Michael abrió la puerta del despacho, todavía sin decir nada, o al menos eso creía, porque pasados unos minutos entró Balilti con un reproductor de vídeo, en el que metió la cinta que había llevado Natacha. Michael pudo oír y ver entonces las voces y las imágenes allí grabadas. También vio que entraba Tsila con tres tazas, que empujaba la puerta con el pie y se plantaba ante el aparato de vídeo, donde aparecía una fotografía aérea de una ciudad muy verde a orillas de un lago, mientras que «en off» la voz de Natacha decía que se trataba de una zona de Canadá, próxima a Montreal, adonde el rabino Aljarizi había evadido una gran suma de dinero y lingotes de oro reunidos gracias a las colectas organizadas por sus discípulos. «Hace dos días», se oyó la voz de Natacha, muy clara y potente, mientras en la pantalla aparecía el rabino Aljarizi, «cometí un gran error informativo e, involuntariamente, desvié la atención del tema principal, porque la cuestión central es la siguiente…». La cinta se cortaba, saltando hacia delante, y en la pantalla se veía ahora al rabino Aljarizi vestido de sacerdote griego ortodoxo en la entrada del aeropuerto Ben Gurion de Tel-Aviv. Aunque llevaba la cabeza baja, la capucha se le cayó ligeramente hacia atrás, dejando el rostro al descubierto. «¿Qué está haciendo el rabino Aljarizi en el aeropuerto Ben Gurion vestido como un sacerdote griego ortodoxo?», exclamó Natacha en la cinta. «¿Qué estará haciendo? Está preparando el terreno para llevar a cabo su misión. Y con el propósito de querer borrar esta prueba es por lo que hace dos días sus adeptos me pusieron sobre una pista falsa. Sin embargo, ahora vamos a poder ver una cinta privada que el rabino repartió entre las familias de sus seguidores.» En la cinta hubo un nuevo salto hacia delante, tras el que volvió a aparecer el rabino Aljarizi, ahora predicando como en estado de gracia, casi en trance: «El Estado de los judíos en la Tierra de Israel será destruido. Se avecina la destrucción del Tercer Templo; no quedará piedra sobre piedra, todo será tierra y polvo. Nuestros enemigos árabes destruirán nuestras ciudades y hollarán nuestros campos. ¡Mujeres judías, seréis presa fácil de los que nos odian! ¡Nuestras casas serán incendiadas, nuestros hijos degollados, la gran destrucción se avecina, hermanos! ¡Pero debemos preservar nuestra santa estirpe! ¡Debemos ponernos en camino! ¡Encaminémonos hacia la nueva Jerusalén!».
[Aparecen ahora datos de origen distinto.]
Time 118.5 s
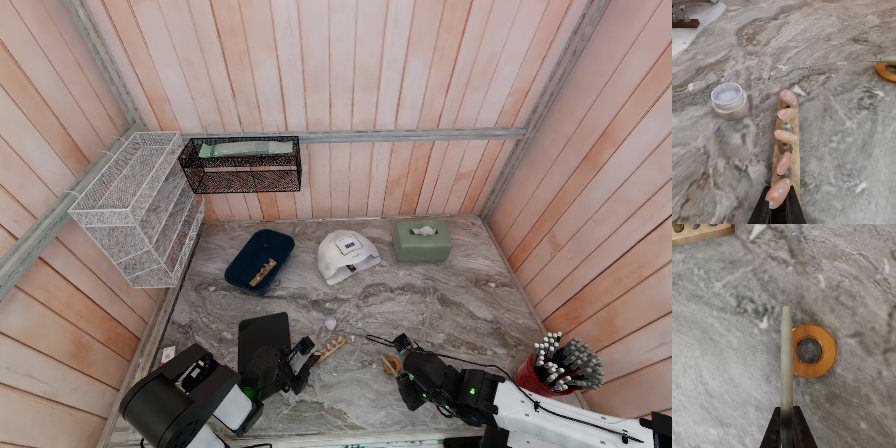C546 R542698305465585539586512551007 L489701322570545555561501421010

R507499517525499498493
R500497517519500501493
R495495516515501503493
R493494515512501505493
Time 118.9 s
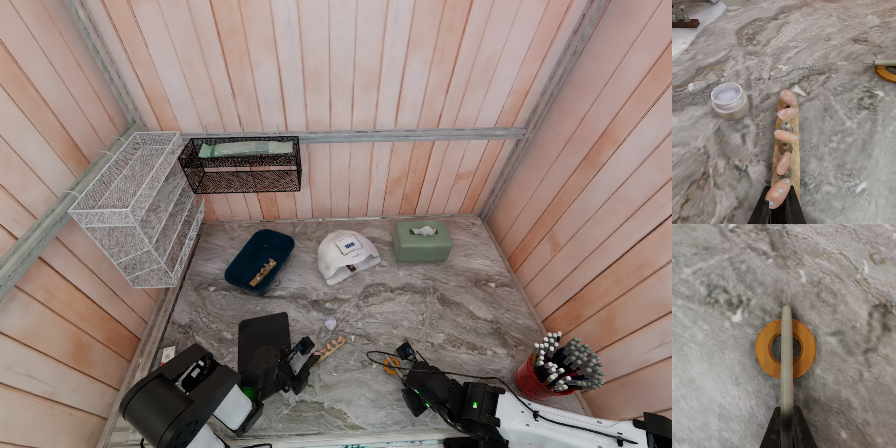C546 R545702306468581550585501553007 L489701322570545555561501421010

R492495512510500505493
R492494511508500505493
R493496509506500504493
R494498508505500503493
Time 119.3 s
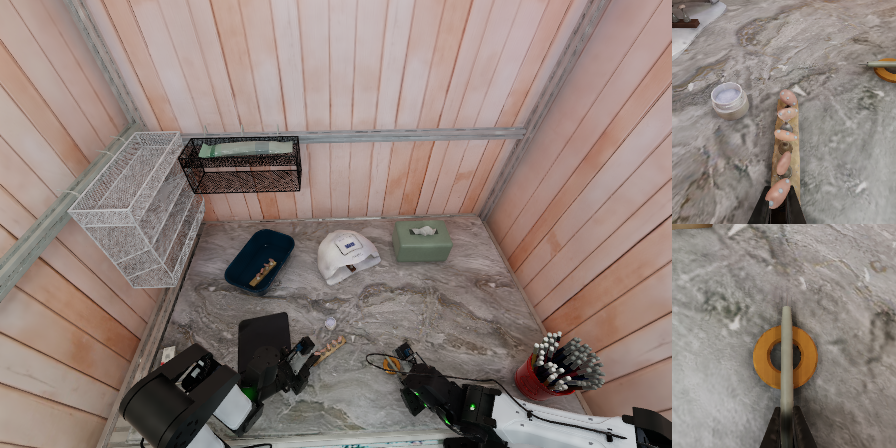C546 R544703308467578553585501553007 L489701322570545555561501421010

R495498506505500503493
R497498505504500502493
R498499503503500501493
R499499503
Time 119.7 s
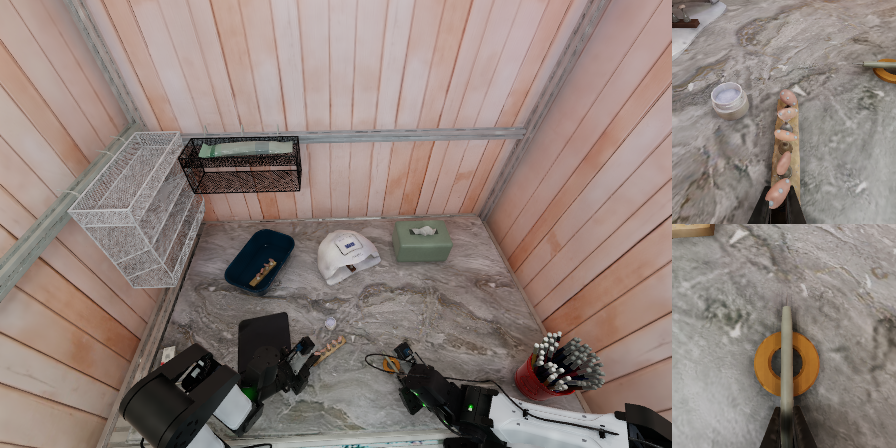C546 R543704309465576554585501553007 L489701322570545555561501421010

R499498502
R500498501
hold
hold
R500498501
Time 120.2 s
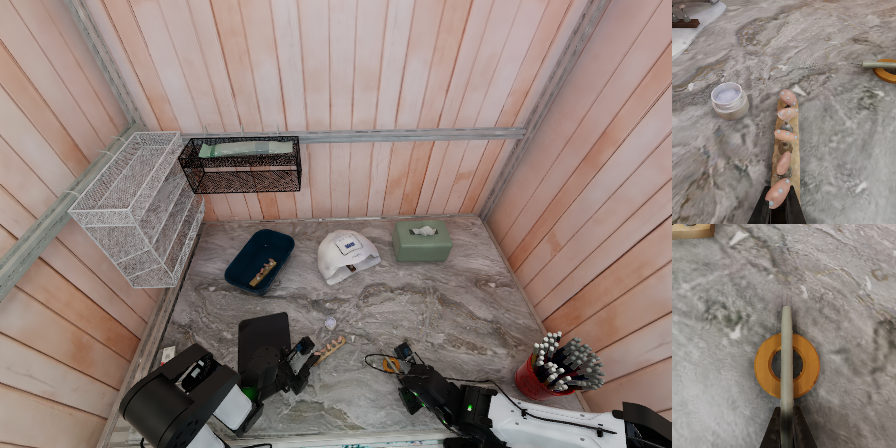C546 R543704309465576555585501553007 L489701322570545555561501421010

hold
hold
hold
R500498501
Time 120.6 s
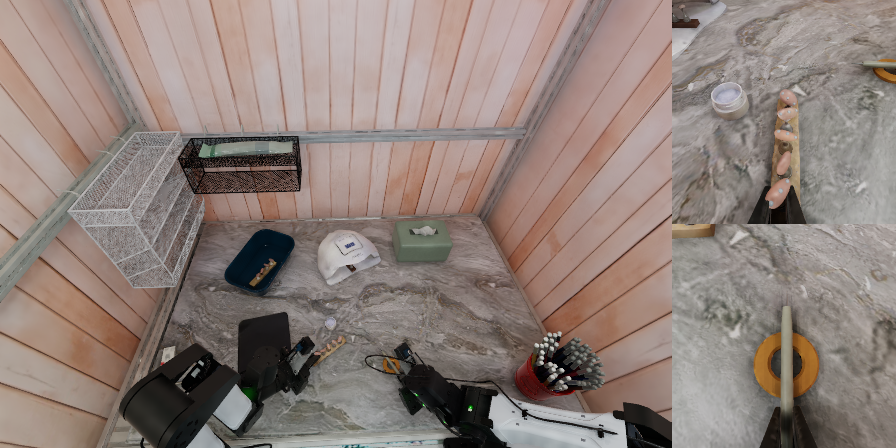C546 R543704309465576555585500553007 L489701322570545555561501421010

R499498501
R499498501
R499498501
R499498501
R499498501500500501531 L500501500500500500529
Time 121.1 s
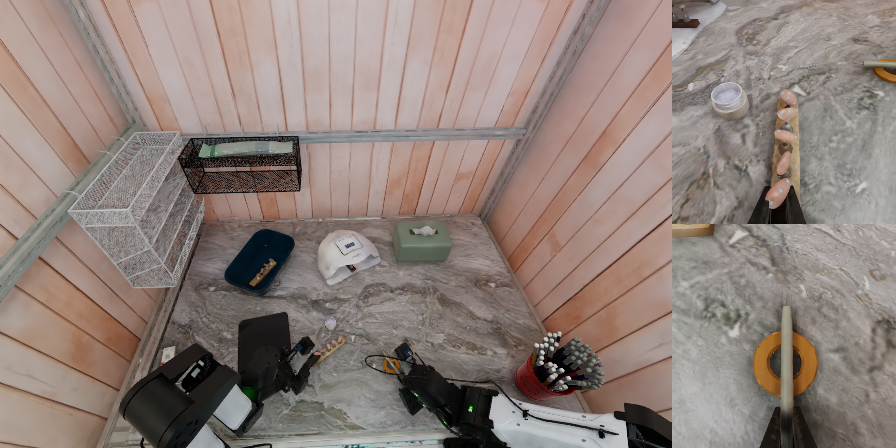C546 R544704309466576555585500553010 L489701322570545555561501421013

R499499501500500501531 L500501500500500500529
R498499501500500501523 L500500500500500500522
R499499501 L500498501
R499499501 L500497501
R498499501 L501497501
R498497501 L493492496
– ¡Parad esto! -gritó Tsila, y Michael, todavía sumido en su estado de ingravidez, le dio al botón y la imagen quedó congelada-. Pero ¿esto qué es? -exclamó Tsila-. Hay que llamarlos a todos para que lo vean. ¡Son nuestros impuestos! ¡Se largan del país con nuestros impuestos!

– Por mí -dijo Balilti-, ojalá se hubieran ido ayer con toda su corrupción. Venga, sigamos -le dijo a Natacha. Y a Tsila-: ¿Quieres que llamemos a Eli?

– Eli está ahora con los niños -dijo Tsila, y se sentó-. Sigue, sigue -instó a Balilti-, porque esto no me lo puedo perder, esto es algo que debe saberse, aunque me haga mal verlo.

Cualquier otro día, pensó Michael, la visión de aquel vídeo lo habría hecho subirse por las paredes y la imagen del rabino lo habría asqueado hasta lo indecible por llevarse todo aquel oro a la diáspora, pero ahora su conciencia también se encontraba flotando en ese espacio ingrávido de las últimas horas.